Comment 12 Gabe Montero 2020-06-01 12:09:01 UTC
Hmmm ... this was the bug with the inadvertent merge and removal from the advisory @XiuJuan.

Given the snippet you posted from the logs, I suspect there was a disconnect with the commit 
getting into dist git and the nightlies.

We had another instance of this recently.

I'll dig up my aos-art threads and investigate / pursue with them.

Comment 13 Gabe Montero 2020-06-01 12:52:20 UTC
I remember now ....not an issue with the inadvertent merge.

Back in master it took 2 attempts at fixing upgrades with both removed imagestreams *AND* removed templates.

For the upgrade to miss all the timing windows, we need both this BZ/PR in 4.3.z *AND*

https://github.com/openshift/cluster-samples-operator/pull/280
https://bugzilla.redhat.com/show_bug.cgi?id=1841996

That PR is waiting cherrypick approval, which should happen this week.

Essentially, we have to verify both upgrade bugs together depending on which timing window gets hit.

Moving this to POST for now.  Will move to modified once PR 280 merges.

Comment 16 Scott Dodson 2020-06-03 00:09:09 UTC
I'm just going to drop this bug from the errata since we're waiting on https://github.com/openshift/cluster-samples-operator/pull/280

Comment 18 Gabe Montero 2020-06-05 17:51:19 UTC
OK 280 has merged 

moving back to MODIFIED

Comment 21 XiuJuan Wang 2020-06-08 02:22:22 UTC
Upgrade from 4.2 to 4.3.0-0.nightly-2020-06-05-003056, the openshift-samples doesn't keep processing always. And no "open : no such file or directory error reading file []" error in samples operator pod.
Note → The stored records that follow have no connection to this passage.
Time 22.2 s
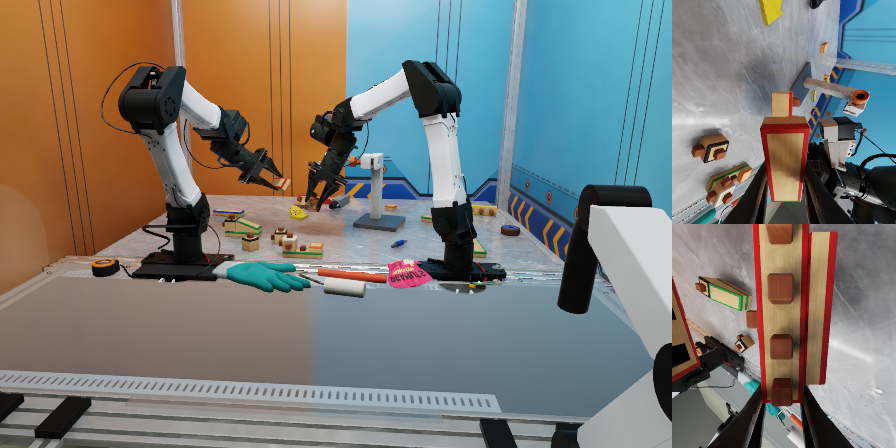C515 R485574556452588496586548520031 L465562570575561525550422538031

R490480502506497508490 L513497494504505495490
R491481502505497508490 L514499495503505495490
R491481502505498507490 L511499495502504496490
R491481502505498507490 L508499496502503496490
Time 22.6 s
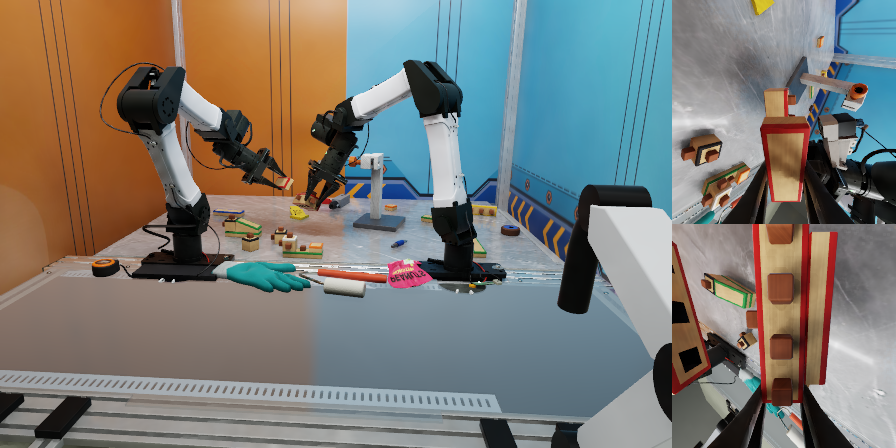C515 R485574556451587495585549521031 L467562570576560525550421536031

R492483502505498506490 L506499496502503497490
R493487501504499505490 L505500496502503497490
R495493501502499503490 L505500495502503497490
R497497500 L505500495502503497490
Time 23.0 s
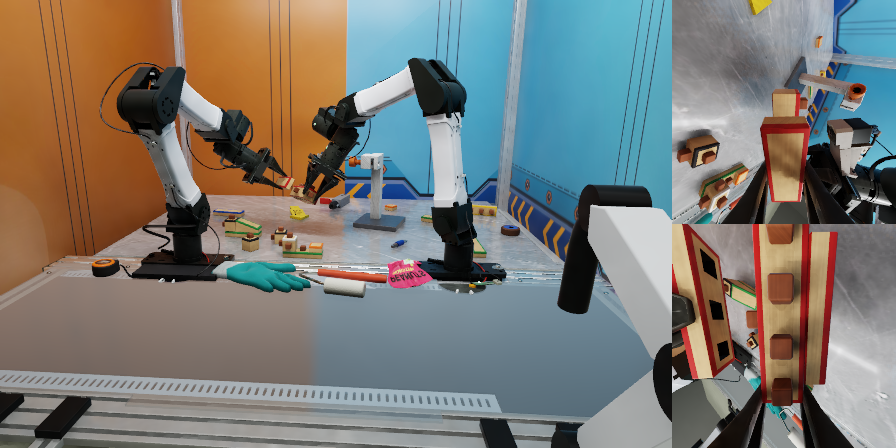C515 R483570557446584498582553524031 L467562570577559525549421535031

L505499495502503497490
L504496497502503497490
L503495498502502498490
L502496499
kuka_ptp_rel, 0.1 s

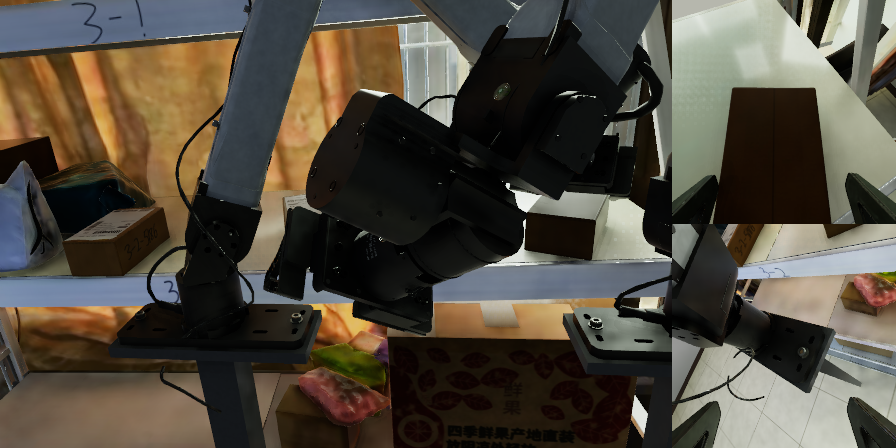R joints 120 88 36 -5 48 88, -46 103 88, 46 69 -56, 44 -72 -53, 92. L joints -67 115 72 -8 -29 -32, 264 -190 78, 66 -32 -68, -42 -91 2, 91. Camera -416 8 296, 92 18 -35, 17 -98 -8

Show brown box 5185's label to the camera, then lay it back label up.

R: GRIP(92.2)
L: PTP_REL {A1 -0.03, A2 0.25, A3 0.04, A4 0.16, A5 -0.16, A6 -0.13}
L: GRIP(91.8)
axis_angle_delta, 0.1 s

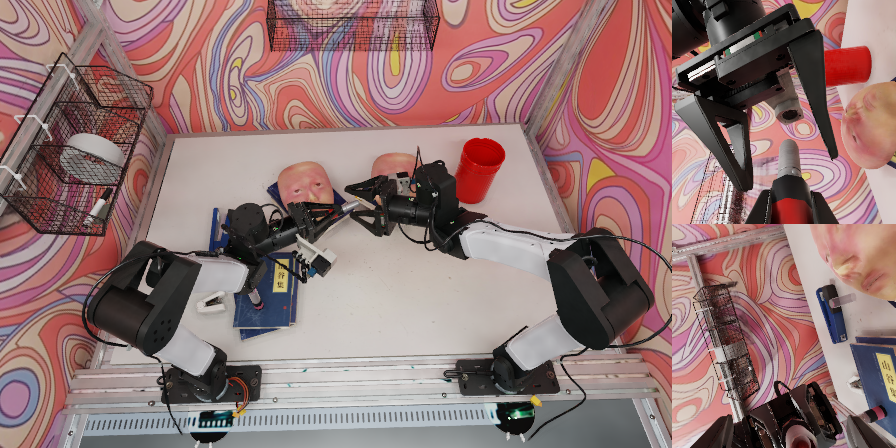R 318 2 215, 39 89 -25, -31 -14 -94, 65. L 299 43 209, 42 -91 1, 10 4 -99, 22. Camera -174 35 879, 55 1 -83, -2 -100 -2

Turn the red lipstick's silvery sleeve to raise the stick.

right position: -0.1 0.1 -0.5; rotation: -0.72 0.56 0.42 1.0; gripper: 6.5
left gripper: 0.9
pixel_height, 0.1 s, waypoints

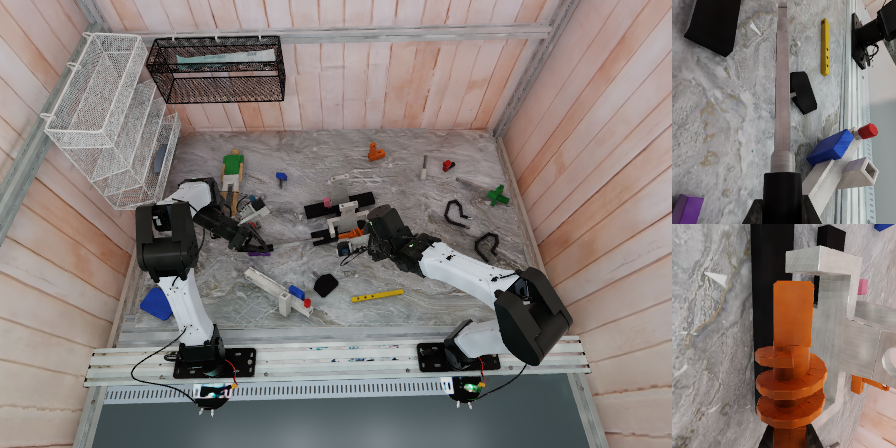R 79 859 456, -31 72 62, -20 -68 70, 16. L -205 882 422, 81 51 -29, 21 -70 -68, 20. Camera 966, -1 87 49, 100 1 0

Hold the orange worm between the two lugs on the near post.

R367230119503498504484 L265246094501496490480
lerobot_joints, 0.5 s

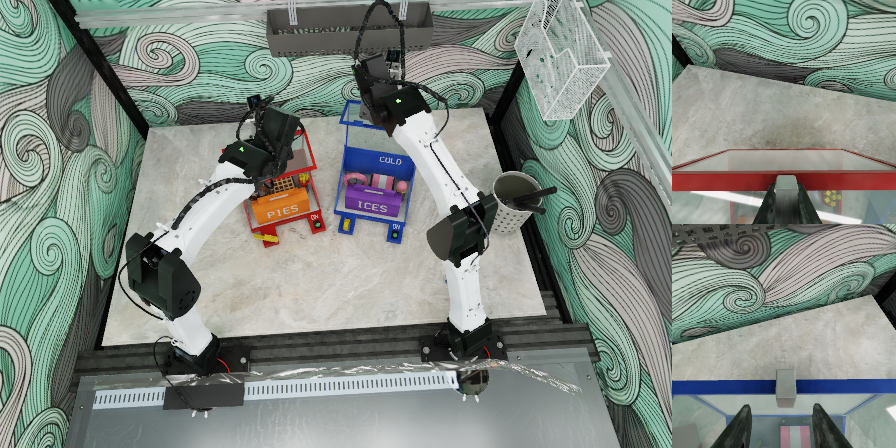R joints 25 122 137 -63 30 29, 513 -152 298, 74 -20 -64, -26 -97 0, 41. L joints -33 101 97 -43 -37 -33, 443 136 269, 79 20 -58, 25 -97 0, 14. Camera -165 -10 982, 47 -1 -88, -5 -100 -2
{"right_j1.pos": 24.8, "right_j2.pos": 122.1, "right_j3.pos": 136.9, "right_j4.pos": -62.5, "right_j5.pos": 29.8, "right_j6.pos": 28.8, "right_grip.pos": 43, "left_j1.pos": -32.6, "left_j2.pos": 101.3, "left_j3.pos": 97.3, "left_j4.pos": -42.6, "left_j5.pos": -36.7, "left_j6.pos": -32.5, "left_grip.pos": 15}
Comment 23 errata-xmlrpc 2020-06-17 20:27:11 UTC
Since the problem described in this bug report should be
resolved in a recent advisory, it has been closed with a
resolution of ERRATA.

For information on the advisory, and where to find the updated
files, follow the link below.

If the solution does not work for you, open a new bug report.

https://access.redhat.com/errata/RHBA-2020:2436